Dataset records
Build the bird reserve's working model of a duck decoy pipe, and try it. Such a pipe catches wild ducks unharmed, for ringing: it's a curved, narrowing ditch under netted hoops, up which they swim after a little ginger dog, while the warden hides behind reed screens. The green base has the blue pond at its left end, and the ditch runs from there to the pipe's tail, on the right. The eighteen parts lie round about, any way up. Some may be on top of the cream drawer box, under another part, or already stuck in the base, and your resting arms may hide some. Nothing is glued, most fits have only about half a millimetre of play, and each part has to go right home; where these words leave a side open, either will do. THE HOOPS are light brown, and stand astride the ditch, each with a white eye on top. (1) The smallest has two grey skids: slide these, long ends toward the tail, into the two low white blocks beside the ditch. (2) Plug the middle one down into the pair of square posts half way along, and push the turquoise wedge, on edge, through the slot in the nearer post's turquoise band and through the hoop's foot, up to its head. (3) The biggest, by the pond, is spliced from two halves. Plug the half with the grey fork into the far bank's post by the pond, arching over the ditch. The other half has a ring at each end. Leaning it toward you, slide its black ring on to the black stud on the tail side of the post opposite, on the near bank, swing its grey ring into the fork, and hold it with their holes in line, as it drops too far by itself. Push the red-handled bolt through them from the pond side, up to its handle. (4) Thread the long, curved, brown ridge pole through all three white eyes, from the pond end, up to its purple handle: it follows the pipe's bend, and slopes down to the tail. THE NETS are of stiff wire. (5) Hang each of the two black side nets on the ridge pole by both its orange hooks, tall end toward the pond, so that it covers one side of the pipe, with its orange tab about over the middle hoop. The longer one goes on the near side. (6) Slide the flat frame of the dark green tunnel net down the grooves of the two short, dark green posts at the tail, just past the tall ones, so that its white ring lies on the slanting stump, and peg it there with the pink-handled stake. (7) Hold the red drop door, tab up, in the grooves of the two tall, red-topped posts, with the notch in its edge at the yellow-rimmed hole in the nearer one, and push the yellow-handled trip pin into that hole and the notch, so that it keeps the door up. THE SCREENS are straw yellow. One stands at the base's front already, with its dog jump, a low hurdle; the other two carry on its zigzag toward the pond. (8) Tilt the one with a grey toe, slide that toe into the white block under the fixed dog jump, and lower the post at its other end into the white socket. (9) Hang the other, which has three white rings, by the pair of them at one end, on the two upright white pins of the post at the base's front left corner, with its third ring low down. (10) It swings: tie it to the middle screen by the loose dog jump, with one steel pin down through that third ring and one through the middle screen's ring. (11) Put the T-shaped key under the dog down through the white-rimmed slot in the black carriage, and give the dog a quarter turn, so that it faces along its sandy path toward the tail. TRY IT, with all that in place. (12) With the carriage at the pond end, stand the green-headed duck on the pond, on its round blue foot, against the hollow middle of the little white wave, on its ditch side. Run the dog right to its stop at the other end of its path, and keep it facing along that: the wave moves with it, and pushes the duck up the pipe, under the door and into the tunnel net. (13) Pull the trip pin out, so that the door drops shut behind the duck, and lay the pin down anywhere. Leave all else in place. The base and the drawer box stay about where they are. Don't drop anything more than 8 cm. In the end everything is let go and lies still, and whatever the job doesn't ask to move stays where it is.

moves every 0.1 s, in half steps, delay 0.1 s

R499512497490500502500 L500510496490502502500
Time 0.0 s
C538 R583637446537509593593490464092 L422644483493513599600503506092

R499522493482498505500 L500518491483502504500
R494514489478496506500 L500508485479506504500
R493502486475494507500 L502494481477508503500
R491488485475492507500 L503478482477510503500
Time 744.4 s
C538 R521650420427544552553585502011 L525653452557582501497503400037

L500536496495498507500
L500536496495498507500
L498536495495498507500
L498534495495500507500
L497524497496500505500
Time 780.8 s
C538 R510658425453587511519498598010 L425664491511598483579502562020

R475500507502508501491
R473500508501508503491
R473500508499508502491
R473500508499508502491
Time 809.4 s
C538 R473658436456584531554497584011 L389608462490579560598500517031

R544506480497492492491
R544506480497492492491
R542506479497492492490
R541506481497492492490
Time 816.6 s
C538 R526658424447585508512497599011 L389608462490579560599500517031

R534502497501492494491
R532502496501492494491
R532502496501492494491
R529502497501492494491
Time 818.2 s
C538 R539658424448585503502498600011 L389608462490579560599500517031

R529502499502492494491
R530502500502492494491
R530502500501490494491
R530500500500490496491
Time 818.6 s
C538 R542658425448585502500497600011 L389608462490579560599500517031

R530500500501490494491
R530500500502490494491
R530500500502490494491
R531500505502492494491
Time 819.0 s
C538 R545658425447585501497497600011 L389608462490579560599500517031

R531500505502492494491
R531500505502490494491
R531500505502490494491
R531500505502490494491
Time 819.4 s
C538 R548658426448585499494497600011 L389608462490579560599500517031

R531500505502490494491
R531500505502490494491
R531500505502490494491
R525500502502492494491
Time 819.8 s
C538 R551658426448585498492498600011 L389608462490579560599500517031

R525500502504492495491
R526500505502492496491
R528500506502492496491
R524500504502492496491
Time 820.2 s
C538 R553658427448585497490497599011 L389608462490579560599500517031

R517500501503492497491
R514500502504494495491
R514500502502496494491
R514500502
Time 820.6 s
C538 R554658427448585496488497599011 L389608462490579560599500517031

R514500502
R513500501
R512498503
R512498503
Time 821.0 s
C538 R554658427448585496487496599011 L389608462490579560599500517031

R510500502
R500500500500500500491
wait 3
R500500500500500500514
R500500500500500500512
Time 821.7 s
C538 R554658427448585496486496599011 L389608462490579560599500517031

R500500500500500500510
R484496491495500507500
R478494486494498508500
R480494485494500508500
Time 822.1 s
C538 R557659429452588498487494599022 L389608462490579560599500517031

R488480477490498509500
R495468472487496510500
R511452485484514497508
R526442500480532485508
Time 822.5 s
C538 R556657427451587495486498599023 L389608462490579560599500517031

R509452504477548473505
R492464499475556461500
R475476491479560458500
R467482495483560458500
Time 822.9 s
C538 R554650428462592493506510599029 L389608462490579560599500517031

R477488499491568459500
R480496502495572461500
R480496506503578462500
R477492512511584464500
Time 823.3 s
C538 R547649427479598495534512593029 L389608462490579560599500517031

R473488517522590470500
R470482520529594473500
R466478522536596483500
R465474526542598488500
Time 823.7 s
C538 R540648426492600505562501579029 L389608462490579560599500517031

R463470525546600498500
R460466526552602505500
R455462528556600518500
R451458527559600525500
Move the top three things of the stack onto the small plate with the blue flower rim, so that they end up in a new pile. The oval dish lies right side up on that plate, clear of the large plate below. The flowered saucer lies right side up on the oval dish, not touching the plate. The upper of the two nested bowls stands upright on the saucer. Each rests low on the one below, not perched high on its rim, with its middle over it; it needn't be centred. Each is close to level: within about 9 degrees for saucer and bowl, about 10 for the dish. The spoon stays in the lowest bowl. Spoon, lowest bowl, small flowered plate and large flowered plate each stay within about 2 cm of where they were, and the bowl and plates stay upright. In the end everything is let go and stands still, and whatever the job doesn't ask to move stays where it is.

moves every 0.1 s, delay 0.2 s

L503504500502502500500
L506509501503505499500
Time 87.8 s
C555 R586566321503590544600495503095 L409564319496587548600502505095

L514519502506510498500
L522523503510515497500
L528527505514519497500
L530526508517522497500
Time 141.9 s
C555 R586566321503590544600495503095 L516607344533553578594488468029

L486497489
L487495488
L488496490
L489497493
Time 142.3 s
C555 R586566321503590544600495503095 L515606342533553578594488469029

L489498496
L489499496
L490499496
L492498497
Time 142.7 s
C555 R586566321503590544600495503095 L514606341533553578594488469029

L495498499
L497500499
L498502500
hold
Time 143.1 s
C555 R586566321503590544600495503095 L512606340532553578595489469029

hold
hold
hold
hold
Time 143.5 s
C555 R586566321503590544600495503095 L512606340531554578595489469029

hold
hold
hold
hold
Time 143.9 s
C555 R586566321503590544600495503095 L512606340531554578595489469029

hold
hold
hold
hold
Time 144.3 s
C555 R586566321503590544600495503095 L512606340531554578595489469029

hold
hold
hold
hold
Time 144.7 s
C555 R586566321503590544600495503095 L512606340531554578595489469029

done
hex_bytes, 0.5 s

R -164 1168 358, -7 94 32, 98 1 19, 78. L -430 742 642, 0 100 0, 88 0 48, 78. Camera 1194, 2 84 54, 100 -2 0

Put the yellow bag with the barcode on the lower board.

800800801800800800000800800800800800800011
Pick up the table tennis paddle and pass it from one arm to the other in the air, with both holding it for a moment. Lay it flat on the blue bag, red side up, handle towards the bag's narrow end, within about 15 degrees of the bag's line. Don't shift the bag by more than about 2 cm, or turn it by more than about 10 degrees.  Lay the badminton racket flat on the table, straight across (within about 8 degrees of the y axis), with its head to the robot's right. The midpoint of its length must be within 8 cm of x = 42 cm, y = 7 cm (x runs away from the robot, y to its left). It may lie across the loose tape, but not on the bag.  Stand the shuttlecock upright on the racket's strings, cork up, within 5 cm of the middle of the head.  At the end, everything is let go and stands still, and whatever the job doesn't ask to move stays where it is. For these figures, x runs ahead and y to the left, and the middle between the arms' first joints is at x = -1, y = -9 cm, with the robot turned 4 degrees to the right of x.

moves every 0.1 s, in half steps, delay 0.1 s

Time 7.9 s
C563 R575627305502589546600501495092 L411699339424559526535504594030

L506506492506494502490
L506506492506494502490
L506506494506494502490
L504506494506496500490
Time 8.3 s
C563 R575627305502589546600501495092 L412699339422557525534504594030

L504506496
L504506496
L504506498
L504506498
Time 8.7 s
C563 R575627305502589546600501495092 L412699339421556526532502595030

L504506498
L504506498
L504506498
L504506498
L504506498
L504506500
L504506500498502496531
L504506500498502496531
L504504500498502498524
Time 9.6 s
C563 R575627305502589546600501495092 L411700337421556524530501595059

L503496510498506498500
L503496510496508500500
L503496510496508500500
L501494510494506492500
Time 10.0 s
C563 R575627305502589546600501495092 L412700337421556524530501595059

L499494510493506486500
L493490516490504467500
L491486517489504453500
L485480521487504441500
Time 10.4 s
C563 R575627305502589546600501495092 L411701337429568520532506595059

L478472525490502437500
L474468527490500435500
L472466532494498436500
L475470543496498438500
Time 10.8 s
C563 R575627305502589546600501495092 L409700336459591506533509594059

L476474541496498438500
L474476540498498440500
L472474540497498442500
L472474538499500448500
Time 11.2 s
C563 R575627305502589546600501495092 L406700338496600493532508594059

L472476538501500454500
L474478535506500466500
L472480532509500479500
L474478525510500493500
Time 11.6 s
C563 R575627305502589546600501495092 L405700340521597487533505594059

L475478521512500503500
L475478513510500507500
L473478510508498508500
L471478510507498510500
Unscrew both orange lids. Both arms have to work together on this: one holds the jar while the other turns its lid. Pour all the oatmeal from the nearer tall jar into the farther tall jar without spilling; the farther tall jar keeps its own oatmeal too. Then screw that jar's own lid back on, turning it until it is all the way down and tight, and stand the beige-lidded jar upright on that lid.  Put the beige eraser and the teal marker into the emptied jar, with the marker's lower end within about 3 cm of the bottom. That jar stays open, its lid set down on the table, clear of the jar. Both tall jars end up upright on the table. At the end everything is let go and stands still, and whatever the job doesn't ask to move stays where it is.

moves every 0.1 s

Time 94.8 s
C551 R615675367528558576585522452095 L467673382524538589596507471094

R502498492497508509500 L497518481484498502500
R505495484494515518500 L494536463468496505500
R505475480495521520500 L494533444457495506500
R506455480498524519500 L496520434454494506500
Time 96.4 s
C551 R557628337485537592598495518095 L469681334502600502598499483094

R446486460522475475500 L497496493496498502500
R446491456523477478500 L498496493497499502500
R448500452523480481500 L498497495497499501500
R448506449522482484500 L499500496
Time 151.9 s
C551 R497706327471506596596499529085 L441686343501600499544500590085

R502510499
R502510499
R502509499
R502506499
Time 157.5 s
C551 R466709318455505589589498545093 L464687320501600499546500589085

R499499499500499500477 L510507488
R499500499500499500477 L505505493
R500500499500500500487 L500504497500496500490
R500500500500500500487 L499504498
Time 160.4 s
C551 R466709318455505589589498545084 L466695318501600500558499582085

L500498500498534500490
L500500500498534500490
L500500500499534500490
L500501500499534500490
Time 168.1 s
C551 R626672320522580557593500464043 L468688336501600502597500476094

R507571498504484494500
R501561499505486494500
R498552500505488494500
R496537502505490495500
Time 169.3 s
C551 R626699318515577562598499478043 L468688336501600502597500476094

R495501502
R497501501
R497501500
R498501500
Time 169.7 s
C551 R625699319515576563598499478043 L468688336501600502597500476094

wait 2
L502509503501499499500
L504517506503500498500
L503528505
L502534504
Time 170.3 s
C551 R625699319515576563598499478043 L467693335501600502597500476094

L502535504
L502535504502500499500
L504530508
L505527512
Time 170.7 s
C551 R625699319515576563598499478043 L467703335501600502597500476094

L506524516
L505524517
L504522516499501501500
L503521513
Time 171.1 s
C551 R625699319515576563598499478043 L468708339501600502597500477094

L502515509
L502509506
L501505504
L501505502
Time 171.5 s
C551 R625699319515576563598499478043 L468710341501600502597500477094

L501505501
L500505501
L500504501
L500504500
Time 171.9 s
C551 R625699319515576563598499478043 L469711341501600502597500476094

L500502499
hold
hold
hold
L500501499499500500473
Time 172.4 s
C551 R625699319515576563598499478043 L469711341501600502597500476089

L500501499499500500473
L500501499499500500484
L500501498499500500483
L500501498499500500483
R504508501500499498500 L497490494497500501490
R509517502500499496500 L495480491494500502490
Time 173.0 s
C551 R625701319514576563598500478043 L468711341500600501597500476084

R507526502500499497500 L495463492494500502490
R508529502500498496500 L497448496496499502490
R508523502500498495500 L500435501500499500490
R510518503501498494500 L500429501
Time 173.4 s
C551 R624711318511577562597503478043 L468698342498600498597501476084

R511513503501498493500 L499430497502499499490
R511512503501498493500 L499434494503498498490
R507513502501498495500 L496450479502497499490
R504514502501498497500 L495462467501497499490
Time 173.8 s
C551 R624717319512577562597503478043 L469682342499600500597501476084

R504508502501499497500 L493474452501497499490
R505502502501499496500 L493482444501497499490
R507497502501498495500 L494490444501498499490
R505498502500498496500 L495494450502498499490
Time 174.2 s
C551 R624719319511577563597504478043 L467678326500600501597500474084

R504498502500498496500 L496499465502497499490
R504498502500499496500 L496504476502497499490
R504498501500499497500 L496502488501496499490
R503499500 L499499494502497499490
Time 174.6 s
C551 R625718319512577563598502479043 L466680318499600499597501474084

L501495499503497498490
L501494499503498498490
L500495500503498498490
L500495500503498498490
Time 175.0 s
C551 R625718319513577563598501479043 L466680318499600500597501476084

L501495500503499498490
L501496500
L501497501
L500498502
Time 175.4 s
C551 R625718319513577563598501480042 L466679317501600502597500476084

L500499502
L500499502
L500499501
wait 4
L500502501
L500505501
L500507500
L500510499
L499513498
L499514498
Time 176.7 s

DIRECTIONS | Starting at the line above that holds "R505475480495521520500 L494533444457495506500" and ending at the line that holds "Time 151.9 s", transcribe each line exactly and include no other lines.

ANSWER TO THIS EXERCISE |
R505475480495521520500 L494533444457495506500
R506455480498524519500 L496520434454494506500
Time 96.4 s
C551 R557628337485537592598495518095 L469681334502600502598499483094

R446486460522475475500 L497496493496498502500
R446491456523477478500 L498496493497499502500
R448500452523480481500 L498497495497499501500
R448506449522482484500 L499500496
Time 151.9 s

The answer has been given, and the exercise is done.